Review of North Borders Album by Bonobo

Simon Green, under the pseudonym Bonobo, has taken a long time to travel a short distance. In a manner mirroring the vibes of his music, Green's has been a story of slow but noticeable progression that has taken almost a decade and a half to reach what could well be a defining work of broad scope but instant familiarity.

Bonobo North Borders Album

For his fifth full-length, a great point of reference is another defining work, Yppah's Eighty One album which preceded the release of North Borders by almost a year to the day, and on the same record label. Both have the feel of an artist finally finding their voice after much experimentation with tone and dialect, situated in the hazy field of down-tempo electronica but calling upon traces of hip-hop, jazz, dubstep and more ambient spheres, and whilst on North Borders Bonobo doesn't go to the same lengths as the Joe Corrales Jr's crowning achievement there is still a pleasing amount of diversity throughout.

Both also call on vocal contributions from others but are primarily instrumental. North Borders' first single 'Cirrus' is entirely instrumental, with crisp beats and hang drum samples that bring to mind Portico Quartet transplanted fully into the nightclub dancefloors they've often stood on the edge of, but many of the album's highlights are vocal driven. Opener 'First Fire' has a soulful contribution from labelmate Grey Reverend that eases the album in perfectly, resting above sub-bass and ebbing strings that effloresce beautifully at the tracks climax, whilst Erkyah Badu's coos on 'Heaven For The Sinner', a marriage of snappy percussion and twinkling harps, typify modern soul. Her utterance "I'm just glad it's not a race, I'd lose" could well be an autobiographical epitaph for Simon himself.
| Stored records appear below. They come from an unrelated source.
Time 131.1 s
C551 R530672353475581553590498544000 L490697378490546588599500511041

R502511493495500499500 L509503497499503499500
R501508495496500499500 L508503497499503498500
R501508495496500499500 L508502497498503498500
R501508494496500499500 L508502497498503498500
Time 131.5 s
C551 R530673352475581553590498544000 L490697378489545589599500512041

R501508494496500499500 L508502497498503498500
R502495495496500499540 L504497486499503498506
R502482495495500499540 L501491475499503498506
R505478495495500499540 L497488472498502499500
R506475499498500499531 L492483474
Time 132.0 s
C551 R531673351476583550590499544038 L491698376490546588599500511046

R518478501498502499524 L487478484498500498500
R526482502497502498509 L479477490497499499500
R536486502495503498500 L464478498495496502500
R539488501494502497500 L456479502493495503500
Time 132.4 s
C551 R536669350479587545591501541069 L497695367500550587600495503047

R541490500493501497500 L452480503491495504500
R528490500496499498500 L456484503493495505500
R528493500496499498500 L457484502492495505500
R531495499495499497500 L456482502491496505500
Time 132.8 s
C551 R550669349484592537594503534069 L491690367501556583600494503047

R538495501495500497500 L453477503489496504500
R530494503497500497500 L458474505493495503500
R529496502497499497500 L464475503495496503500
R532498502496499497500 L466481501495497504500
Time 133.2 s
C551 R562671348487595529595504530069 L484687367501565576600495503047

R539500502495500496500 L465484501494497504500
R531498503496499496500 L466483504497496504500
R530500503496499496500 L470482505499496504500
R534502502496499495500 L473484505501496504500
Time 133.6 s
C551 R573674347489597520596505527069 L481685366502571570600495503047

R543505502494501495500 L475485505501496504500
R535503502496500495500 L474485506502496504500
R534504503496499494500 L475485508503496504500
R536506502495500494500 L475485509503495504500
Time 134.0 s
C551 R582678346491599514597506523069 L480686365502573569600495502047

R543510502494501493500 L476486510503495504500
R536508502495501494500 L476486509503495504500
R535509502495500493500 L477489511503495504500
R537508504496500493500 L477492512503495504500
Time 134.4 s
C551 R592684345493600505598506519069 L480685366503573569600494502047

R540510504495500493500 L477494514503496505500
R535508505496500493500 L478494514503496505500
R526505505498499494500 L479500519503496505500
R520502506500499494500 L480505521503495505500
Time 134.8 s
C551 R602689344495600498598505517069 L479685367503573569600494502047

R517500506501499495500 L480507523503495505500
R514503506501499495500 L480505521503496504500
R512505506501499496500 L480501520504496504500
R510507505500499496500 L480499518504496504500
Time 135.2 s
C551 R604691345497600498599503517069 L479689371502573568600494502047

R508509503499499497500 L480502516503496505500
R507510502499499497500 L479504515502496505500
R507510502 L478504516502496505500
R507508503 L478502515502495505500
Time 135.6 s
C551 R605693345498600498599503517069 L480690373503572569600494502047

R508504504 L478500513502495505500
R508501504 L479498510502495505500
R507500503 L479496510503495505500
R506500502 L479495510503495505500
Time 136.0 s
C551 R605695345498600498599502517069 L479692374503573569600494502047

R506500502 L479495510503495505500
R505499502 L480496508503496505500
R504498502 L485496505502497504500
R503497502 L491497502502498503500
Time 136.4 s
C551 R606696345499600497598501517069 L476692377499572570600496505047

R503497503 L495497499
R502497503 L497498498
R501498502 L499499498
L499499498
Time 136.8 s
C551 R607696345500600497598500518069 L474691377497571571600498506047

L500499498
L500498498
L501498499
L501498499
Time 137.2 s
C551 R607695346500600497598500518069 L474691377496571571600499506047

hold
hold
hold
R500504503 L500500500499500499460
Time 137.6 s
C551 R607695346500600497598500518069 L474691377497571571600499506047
What sets Bonobo apart in an overly crowded marketplace, again like Yppah, is an expert ability to channel myriad influences from outside of his sphere into something that works perfectly inside it, not just within a single track but start-to-finish across an album. It is something that has prevented fellow Ninja Tune staple Daedelus from breaking through amongst countless others, for all his high-points, and that equates to a rarity in a typically single-obsessed genre. Who cares about the speed and distance of a journey when it's as enjoyable as this?